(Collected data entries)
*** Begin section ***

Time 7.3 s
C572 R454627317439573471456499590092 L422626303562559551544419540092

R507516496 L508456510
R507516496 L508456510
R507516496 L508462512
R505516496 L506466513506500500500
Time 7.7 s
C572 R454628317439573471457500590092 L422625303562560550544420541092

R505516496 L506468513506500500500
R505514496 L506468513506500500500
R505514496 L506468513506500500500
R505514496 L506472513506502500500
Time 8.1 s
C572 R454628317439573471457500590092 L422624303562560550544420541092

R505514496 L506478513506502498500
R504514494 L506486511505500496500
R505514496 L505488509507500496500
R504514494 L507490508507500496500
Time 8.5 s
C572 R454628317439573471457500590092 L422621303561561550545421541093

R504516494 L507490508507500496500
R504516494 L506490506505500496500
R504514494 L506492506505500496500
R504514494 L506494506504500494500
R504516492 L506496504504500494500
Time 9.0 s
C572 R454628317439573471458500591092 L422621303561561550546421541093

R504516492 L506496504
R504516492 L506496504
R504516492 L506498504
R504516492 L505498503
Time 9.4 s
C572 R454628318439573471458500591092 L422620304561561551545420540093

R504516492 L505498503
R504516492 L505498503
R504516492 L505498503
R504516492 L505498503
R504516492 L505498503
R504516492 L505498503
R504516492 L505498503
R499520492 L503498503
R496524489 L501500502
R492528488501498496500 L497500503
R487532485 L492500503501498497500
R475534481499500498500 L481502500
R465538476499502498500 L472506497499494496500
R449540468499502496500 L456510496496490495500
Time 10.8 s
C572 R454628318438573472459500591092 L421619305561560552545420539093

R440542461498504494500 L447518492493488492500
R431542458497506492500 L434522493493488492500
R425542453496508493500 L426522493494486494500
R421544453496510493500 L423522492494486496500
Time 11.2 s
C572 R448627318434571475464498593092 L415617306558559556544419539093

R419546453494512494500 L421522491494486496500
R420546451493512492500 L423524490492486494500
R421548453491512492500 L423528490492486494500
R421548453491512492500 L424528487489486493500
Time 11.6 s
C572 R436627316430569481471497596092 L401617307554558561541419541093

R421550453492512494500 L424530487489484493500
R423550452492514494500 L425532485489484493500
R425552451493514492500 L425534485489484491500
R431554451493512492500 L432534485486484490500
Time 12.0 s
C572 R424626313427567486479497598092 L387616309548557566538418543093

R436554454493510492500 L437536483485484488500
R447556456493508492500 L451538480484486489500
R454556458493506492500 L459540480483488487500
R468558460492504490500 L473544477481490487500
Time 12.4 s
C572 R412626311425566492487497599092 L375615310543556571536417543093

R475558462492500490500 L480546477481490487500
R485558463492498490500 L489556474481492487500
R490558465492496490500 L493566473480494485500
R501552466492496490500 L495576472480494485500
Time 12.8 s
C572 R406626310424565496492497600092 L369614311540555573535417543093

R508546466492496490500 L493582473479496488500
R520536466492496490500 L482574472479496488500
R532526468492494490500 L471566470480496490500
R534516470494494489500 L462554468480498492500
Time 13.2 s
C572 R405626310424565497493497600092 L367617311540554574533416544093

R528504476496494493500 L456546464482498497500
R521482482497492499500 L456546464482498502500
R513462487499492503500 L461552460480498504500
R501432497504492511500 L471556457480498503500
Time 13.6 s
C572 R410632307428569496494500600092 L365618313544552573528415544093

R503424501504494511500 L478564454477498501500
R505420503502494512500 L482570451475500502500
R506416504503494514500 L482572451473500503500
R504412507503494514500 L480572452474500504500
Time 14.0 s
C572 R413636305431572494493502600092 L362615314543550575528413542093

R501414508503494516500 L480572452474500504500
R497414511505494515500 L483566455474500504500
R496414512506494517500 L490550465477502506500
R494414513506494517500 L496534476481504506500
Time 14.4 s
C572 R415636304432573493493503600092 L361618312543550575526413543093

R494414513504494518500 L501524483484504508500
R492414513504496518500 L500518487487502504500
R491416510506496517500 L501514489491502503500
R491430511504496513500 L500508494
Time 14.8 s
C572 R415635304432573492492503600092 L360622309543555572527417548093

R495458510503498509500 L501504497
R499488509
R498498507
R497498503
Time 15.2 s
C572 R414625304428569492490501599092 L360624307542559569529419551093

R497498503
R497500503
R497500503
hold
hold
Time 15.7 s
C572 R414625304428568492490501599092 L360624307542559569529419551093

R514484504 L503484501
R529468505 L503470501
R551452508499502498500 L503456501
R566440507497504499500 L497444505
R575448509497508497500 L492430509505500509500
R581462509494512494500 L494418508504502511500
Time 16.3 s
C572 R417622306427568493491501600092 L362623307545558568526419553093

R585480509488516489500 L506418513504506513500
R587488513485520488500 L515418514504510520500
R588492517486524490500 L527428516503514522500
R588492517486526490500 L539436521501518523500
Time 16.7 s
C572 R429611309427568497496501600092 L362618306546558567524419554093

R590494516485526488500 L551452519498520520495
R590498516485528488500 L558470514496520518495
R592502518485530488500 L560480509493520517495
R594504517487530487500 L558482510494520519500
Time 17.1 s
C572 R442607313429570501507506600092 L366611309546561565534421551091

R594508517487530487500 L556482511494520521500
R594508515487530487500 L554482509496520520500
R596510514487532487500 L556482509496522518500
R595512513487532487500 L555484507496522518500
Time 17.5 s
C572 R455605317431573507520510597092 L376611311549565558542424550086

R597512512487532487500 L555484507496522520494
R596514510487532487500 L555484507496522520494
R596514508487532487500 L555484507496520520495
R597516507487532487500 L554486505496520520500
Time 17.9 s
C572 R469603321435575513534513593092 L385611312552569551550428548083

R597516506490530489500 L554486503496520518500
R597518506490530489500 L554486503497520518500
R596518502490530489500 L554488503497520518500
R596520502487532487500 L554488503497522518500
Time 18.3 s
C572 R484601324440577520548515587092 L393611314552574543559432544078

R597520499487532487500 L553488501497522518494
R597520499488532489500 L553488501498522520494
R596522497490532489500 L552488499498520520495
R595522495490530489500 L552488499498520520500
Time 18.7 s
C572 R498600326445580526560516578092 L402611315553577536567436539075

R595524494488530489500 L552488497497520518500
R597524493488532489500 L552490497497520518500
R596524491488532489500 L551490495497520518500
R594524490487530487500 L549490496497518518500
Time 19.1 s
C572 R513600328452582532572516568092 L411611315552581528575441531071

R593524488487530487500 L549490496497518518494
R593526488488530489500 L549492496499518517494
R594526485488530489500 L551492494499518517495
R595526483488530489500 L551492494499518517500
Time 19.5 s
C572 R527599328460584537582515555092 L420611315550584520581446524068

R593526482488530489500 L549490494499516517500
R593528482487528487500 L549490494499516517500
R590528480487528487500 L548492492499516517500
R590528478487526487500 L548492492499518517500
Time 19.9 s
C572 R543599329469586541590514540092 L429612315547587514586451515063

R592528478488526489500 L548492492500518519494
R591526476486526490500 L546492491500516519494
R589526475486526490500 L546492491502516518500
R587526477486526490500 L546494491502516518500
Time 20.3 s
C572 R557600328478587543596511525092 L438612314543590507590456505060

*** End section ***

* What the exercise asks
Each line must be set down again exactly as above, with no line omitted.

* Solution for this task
Time 7.3 s
C572 R454627317439573471456499590092 L422626303562559551544419540092

R507516496 L508456510
R507516496 L508456510
R507516496 L508462512
R505516496 L506466513506500500500
Time 7.7 s
C572 R454628317439573471457500590092 L422625303562560550544420541092

R505516496 L506468513506500500500
R505514496 L506468513506500500500
R505514496 L506468513506500500500
R505514496 L506472513506502500500
Time 8.1 s
C572 R454628317439573471457500590092 L422624303562560550544420541092

R505514496 L506478513506502498500
R504514494 L506486511505500496500
R505514496 L505488509507500496500
R504514494 L507490508507500496500
Time 8.5 s
C572 R454628317439573471457500590092 L422621303561561550545421541093

R504516494 L507490508507500496500
R504516494 L506490506505500496500
R504514494 L506492506505500496500
R504514494 L506494506504500494500
R504516492 L506496504504500494500
Time 9.0 s
C572 R454628317439573471458500591092 L422621303561561550546421541093

R504516492 L506496504
R504516492 L506496504
R504516492 L506498504
R504516492 L505498503
Time 9.4 s
C572 R454628318439573471458500591092 L422620304561561551545420540093

R504516492 L505498503
R504516492 L505498503
R504516492 L505498503
R504516492 L505498503
R504516492 L505498503
R504516492 L505498503
R504516492 L505498503
R499520492 L503498503
R496524489 L501500502
R492528488501498496500 L497500503
R487532485 L492500503501498497500
R475534481499500498500 L481502500
R465538476499502498500 L472506497499494496500
R449540468499502496500 L456510496496490495500
Time 10.8 s
C572 R454628318438573472459500591092 L421619305561560552545420539093

R440542461498504494500 L447518492493488492500
R431542458497506492500 L434522493493488492500
R425542453496508493500 L426522493494486494500
R421544453496510493500 L423522492494486496500
Time 11.2 s
C572 R448627318434571475464498593092 L415617306558559556544419539093

R419546453494512494500 L421522491494486496500
R420546451493512492500 L423524490492486494500
R421548453491512492500 L423528490492486494500
R421548453491512492500 L424528487489486493500
Time 11.6 s
C572 R436627316430569481471497596092 L401617307554558561541419541093

R421550453492512494500 L424530487489484493500
R423550452492514494500 L425532485489484493500
R425552451493514492500 L425534485489484491500
R431554451493512492500 L432534485486484490500
Time 12.0 s
C572 R424626313427567486479497598092 L387616309548557566538418543093

R436554454493510492500 L437536483485484488500
R447556456493508492500 L451538480484486489500
R454556458493506492500 L459540480483488487500
R468558460492504490500 L473544477481490487500
Time 12.4 s
C572 R412626311425566492487497599092 L375615310543556571536417543093

R475558462492500490500 L480546477481490487500
R485558463492498490500 L489556474481492487500
R490558465492496490500 L493566473480494485500
R501552466492496490500 L495576472480494485500
Time 12.8 s
C572 R406626310424565496492497600092 L369614311540555573535417543093

R508546466492496490500 L493582473479496488500
R520536466492496490500 L482574472479496488500
R532526468492494490500 L471566470480496490500
R534516470494494489500 L462554468480498492500
Time 13.2 s
C572 R405626310424565497493497600092 L367617311540554574533416544093

R528504476496494493500 L456546464482498497500
R521482482497492499500 L456546464482498502500
R513462487499492503500 L461552460480498504500
R501432497504492511500 L471556457480498503500
Time 13.6 s
C572 R410632307428569496494500600092 L365618313544552573528415544093

R503424501504494511500 L478564454477498501500
R505420503502494512500 L482570451475500502500
R506416504503494514500 L482572451473500503500
R504412507503494514500 L480572452474500504500
Time 14.0 s
C572 R413636305431572494493502600092 L362615314543550575528413542093

R501414508503494516500 L480572452474500504500
R497414511505494515500 L483566455474500504500
R496414512506494517500 L490550465477502506500
R494414513506494517500 L496534476481504506500
Time 14.4 s
C572 R415636304432573493493503600092 L361618312543550575526413543093

R494414513504494518500 L501524483484504508500
R492414513504496518500 L500518487487502504500
R491416510506496517500 L501514489491502503500
R491430511504496513500 L500508494
Time 14.8 s
C572 R415635304432573492492503600092 L360622309543555572527417548093

R495458510503498509500 L501504497
R499488509
R498498507
R497498503
Time 15.2 s
C572 R414625304428569492490501599092 L360624307542559569529419551093

R497498503
R497500503
R497500503
hold
hold
Time 15.7 s
C572 R414625304428568492490501599092 L360624307542559569529419551093

R514484504 L503484501
R529468505 L503470501
R551452508499502498500 L503456501
R566440507497504499500 L497444505
R575448509497508497500 L492430509505500509500
R581462509494512494500 L494418508504502511500
Time 16.3 s
C572 R417622306427568493491501600092 L362623307545558568526419553093

R585480509488516489500 L506418513504506513500
R587488513485520488500 L515418514504510520500
R588492517486524490500 L527428516503514522500
R588492517486526490500 L539436521501518523500
Time 16.7 s
C572 R429611309427568497496501600092 L362618306546558567524419554093

R590494516485526488500 L551452519498520520495
R590498516485528488500 L558470514496520518495
R592502518485530488500 L560480509493520517495
R594504517487530487500 L558482510494520519500
Time 17.1 s
C572 R442607313429570501507506600092 L366611309546561565534421551091

R594508517487530487500 L556482511494520521500
R594508515487530487500 L554482509496520520500
R596510514487532487500 L556482509496522518500
R595512513487532487500 L555484507496522518500
Time 17.5 s
C572 R455605317431573507520510597092 L376611311549565558542424550086

R597512512487532487500 L555484507496522520494
R596514510487532487500 L555484507496522520494
R596514508487532487500 L555484507496520520495
R597516507487532487500 L554486505496520520500
Time 17.9 s
C572 R469603321435575513534513593092 L385611312552569551550428548083

R597516506490530489500 L554486503496520518500
R597518506490530489500 L554486503497520518500
R596518502490530489500 L554488503497520518500
R596520502487532487500 L554488503497522518500
Time 18.3 s
C572 R484601324440577520548515587092 L393611314552574543559432544078

R597520499487532487500 L553488501497522518494
R597520499488532489500 L553488501498522520494
R596522497490532489500 L552488499498520520495
R595522495490530489500 L552488499498520520500
Time 18.7 s
C572 R498600326445580526560516578092 L402611315553577536567436539075

R595524494488530489500 L552488497497520518500
R597524493488532489500 L552490497497520518500
R596524491488532489500 L551490495497520518500
R594524490487530487500 L549490496497518518500
Time 19.1 s
C572 R513600328452582532572516568092 L411611315552581528575441531071

R593524488487530487500 L549490496497518518494
R593526488488530489500 L549492496499518517494
R594526485488530489500 L551492494499518517495
R595526483488530489500 L551492494499518517500
Time 19.5 s
C572 R527599328460584537582515555092 L420611315550584520581446524068

R593526482488530489500 L549490494499516517500
R593528482487528487500 L549490494499516517500
R590528480487528487500 L548492492499516517500
R590528478487526487500 L548492492499518517500
Time 19.9 s
C572 R543599329469586541590514540092 L429612315547587514586451515063

R592528478488526489500 L548492492500518519494
R591526476486526490500 L546492491500516519494
R589526475486526490500 L546492491502516518500
R587526477486526490500 L546494491502516518500
Time 20.3 s
C572 R557600328478587543596511525092 L438612314543590507590456505060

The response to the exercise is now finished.